Une hostilité diffuse mais constante
Ce qui rend cette dynamique particulièrement problématique, c’est qu’elle ne prend pas toujours la forme d’attaques frontales. Elle s’exprime de manière plus subtile, mais tout aussi efficace :
- une accumulation d’articles à tonalité négative
- des angles systématiquement orientés vers la polémique
- une remise en question récurrente des performances et des décisions
- Un soutien infaillible des adversaires
Pris isolément, chaque contenu peut sembler anodin, voire légitime. Mais mis bout à bout, ils construisent un récit global cohérent et clairement défavorable.
C’est là que réside le véritable enjeu : non pas dans un article, mais dans leur répétition. À force, une perception s’installe, presque sans qu’on s’en rende compte, surtout lorsqu’on est un lecture dénoué de tout esprit critique.
Pourquoi le Maroc devient une cible récurrente
Cette focalisation ne sort pas de nulle part. Elle s’explique par plusieurs facteurs qui, combinés, créent un terrain propice.
1. Une montée en puissance qui dérange
Le Maroc s’impose aujourd’hui sur plusieurs plans :
- des performances sportives solides
- une présence renforcée sur la scène africaine
- une visibilité internationale croissante
Dans le football comme ailleurs, la réussite attire mécaniquement l’attention… mais aussi les critiques, parfois disproportionnées. Pour les Loosers, elle se présente comme le reflet de leur propre échec.
2. Des rivalités régionales bien réelles
Certains médias évoluent dans des environnements où les tensions géopolitiques influencent, directement ou indirectement, les lignes éditoriales. Dans le cas de Sport.fr, Afrik-Foot, Fennecs Football, La Gazette de Fennecs,… tout semble être parfaitement orchestré pour plaire au régime algérien. Leurs biais trouvent un terrain favorable pour s’exprimer et se diffuser.
3. Une économie du clic assumée
Aujourd’hui, l’information sportive est aussi une industrie de l’attention. Ce qui compte, c’est le trafic, l’engagement, la réaction… et donc le Buzz
Et sur ce terrain, le Maroc est devenu un sujet extrêmement rentable. Il fait parler, il divise, il génère des clics et il fait vivre bon nombre de misérables journalistes. Pour certains, c’est suffisant pour en faire un angle récurrent.
Même des médias installés comme L’Équipe, RMC Sport ou Canal+ Sport Afrique participent, volontairement ou non, à amplifier certaines tendances. Une information reprise, commentée, débattue, même de manière critique, finit par gagner en visibilité et en crédibilité apparente.
Le rôle du lecteur marocain : ne plus subir l’information
Face à cette situation, la réponse ne consiste pas à rejeter en bloc tous les médias. Ce serait trop simple, et contre-productif. L’enjeu pour le lecteur marocain est ailleurs : développer une lecture active et un esprit critique.

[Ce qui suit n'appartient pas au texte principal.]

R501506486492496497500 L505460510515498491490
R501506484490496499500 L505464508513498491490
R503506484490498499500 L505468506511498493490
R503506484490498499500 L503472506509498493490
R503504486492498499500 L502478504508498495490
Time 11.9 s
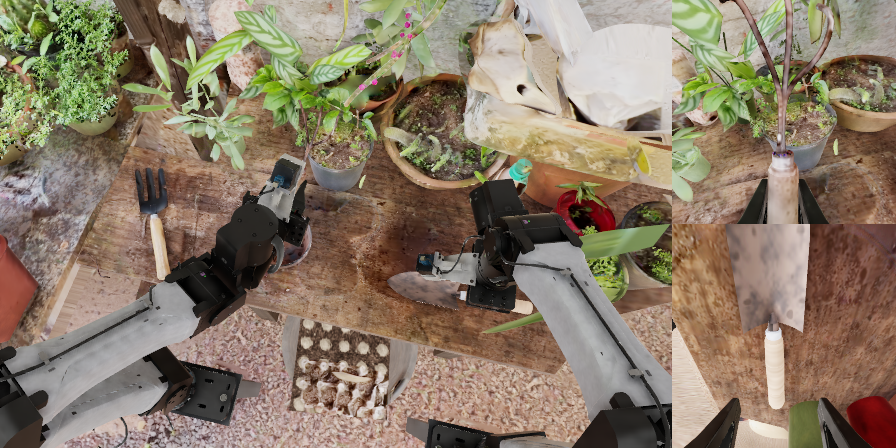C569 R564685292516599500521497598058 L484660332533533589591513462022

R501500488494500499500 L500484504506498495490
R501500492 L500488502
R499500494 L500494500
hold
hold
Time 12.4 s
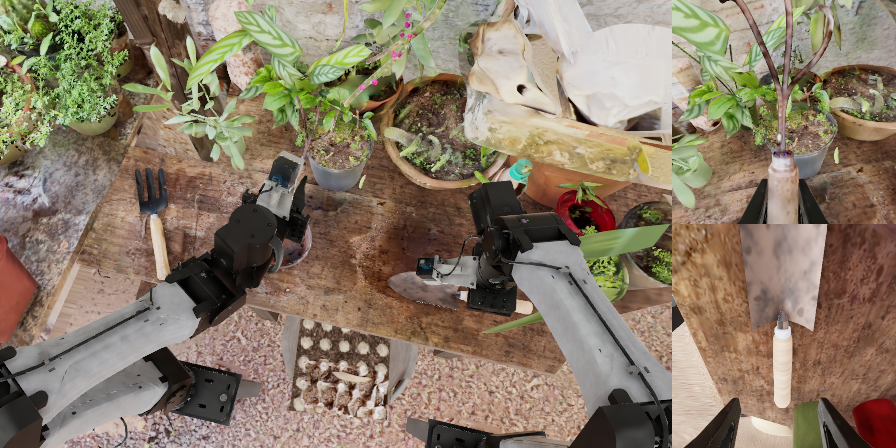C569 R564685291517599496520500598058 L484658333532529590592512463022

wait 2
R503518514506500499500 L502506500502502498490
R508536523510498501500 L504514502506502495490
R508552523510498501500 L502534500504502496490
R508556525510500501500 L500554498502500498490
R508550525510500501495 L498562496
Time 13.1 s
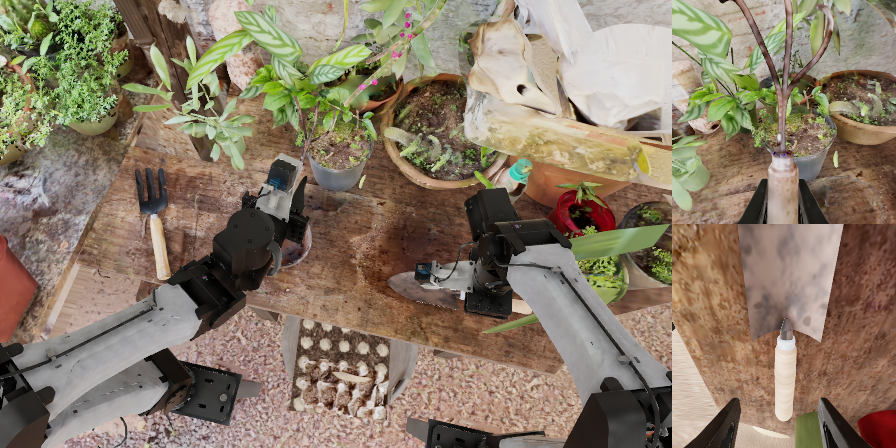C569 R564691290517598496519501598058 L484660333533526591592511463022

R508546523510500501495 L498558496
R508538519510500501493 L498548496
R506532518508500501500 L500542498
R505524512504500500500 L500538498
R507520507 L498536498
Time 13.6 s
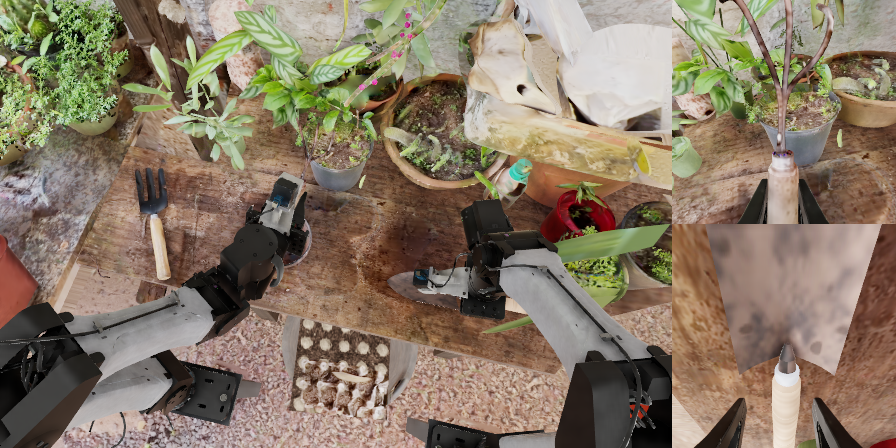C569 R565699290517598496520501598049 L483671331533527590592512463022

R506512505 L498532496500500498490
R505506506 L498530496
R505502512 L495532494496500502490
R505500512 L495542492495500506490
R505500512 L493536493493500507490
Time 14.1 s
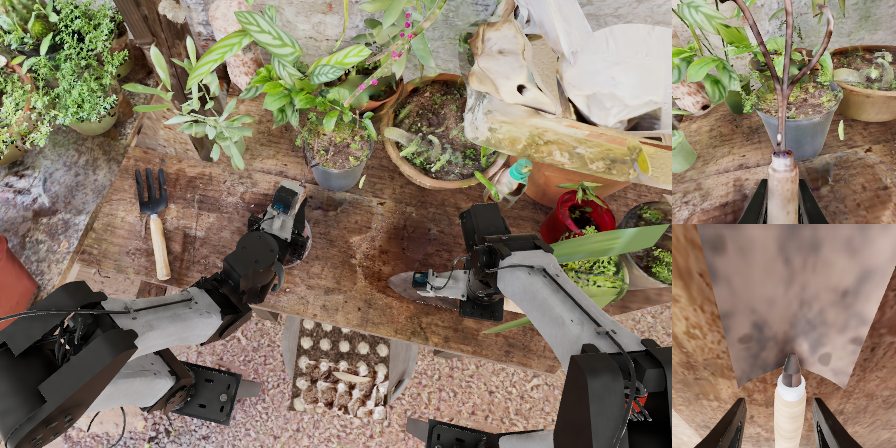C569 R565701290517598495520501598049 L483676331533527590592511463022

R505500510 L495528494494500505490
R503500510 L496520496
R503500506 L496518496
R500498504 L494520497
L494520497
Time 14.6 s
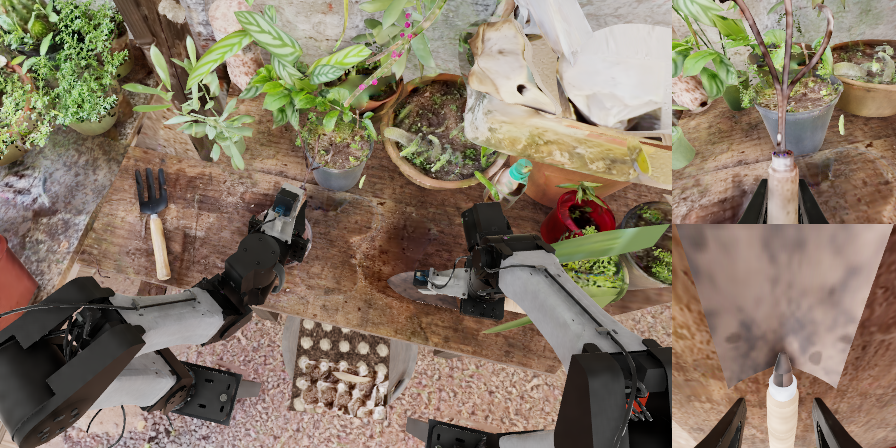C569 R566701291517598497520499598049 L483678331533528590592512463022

Cela passe par quelques réflexes essentiels :
- identifier les angles utilisés
- repérer les schémas récurrents
- comparer les sources
- prendre du recul sur les titres et les formulations
Autrement dit, ne plus consommer l’information de manière passive. Parce qu’au fond, la vraie question n’est pas seulement ce qui est dit sur le Maroc, mais la manière dont ces récits se construisent, se répètent, et finissent par s’imposer chez les plus crédules.